| This article first appeared
in the June 2000 issue of Literacy
Today (issue no. 23). |
Skills
for life
David Puttnam
| Lord
Puttnam, C.B.E., Chairman of Enigma Productions, is the Oscar-winning
producer of several films including Chariots of Fire and The Killing
Fields. He now works principally in the field of education, serving
as adviser to a number of UK Government departments; as Chancellor
of the University of Sunderland; and as a governor and lecturer at
the London School of Economics. In January 2000 he took up his appointment
as Chairman of the General Teaching Council. |
Reading and writing are not enough.
Few will deny the importance
of literacy. It's the motherhood and apple-pie of education. The curriculum
is and always has been an arena for confrontation, religious, political
and cultural. However, literacy remains the fixed point around which the
argument swirls. We may debate endlessly over the teaching of evolution
or which version of history to tell. We may argue that literature or science
has no place in primary education. But there's no argument about whether
children should learn to master the written language in which these debates
take place.
The reason for this particular
consensus is fairly obvious: unless we are literate, we have limited access
to range and depth of human knowledge. And, of course, it's not only the
higher order of knowledge that illiteracy bars us from. It is as
much the every day and the banal; when the bus is coming, what's on TV.
Literacy is not, however, as
simple a thing as this overriding consensus would suggest. If being literate
is best understood as being fully operational in the society in which
we are found, then our notion of what literacy is, is likely to change
along with that society. When the only requirement was to read the odd
signpost just sounding out letters was probably fine, but when we are
expected to digest the full flow of written and pictorial information
that the Internet provides we need to be equipped with a significantly
higher order of skills. Our notion of what it is to be fully prepared
for life has grown to encompass skills other than "just reading".
To give an example of what this
might mean, consider that medium with which I am most at home, the visual
media. Such is the pervasiveness of TV and film that an inability to deal
with moving images in an intelligent way is truly disabling. It might
seem that there is nothing particularly difficult in absorbing TV, and
in a way that's the point. It is the very ease that makes awareness so
vital. It is all too easy to be manipulated by such a powerful medium.
It is not just a healthy cynicism that's required to get the most out
of the stream of moving images. We need to be literate in all forms of
media. We need to understand how its tricks work in order to get inside
it and sort the wheat from the chaff.
One of the problems with this
type of media is the sheer volume of material with which we are presented.
This is even more true of the new media, most especially the Internet.
Given this mass of information we need to give everyone the skills necessary
to understand and pick through it. Lots of these skills will be no different
from those needed to do research in a library. The difference is that
we all need to have them. Analysing these different formats, and the impact
their methods can have on meaning will, in my judgement, become increasingly
crucial to the concept of literacy (and possibly even liberty) as the
century progresses.
However, we must not allow ourselves
to see the impact of the computer on education as merely akin to the impact
of the calculator on arithmetic: speeding up and simplifying the process
without offering any significant change to the process itself.
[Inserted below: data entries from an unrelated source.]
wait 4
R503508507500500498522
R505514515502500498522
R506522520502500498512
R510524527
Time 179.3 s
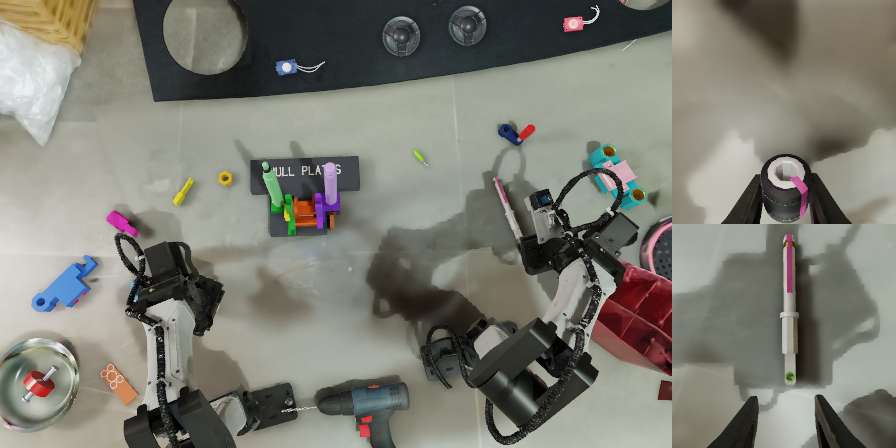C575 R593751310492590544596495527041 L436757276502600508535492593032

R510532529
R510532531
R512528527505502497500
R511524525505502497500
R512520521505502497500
If these
technologies are sensitively and intelligently used, they have the potential
to influence the whole development of the educational process - and with
it, our collective futures.
We will develop genuinely new
skills, such as those required to use computers to navigate the web. These
skills will rapidly approach the status of necessities, as without them
it will become difficult to fully participate in society. Hence the genuinely
literate person of this new century will have a facility with computers
and visual images undreamed of in the last.
We are therefore asking our
educators to do more than has been asked of any of their predecessors.
We are asking teachers to provide our children with many of the old skills
to a higher level than ever before. We are also asking them to give us
new skills for a new world. It is wrong to underestimate the enormity
of this expectation. Absorbing this degree of change, this kind of leap
in demand, would be difficult for any profession and, without the support
of society in general, is quite likely to prove impossible.
The Internet was supposed to
herald a new era of access, of enlightenment, of freedom of information.
If this is to be the case, then we cannot sit and carp at teachers from
the sidelines. Instead we must realise that it is only through fully supporting
them and recognising their achievements that we, as a nation, can truly
address the issue of literacy in the 21st Century.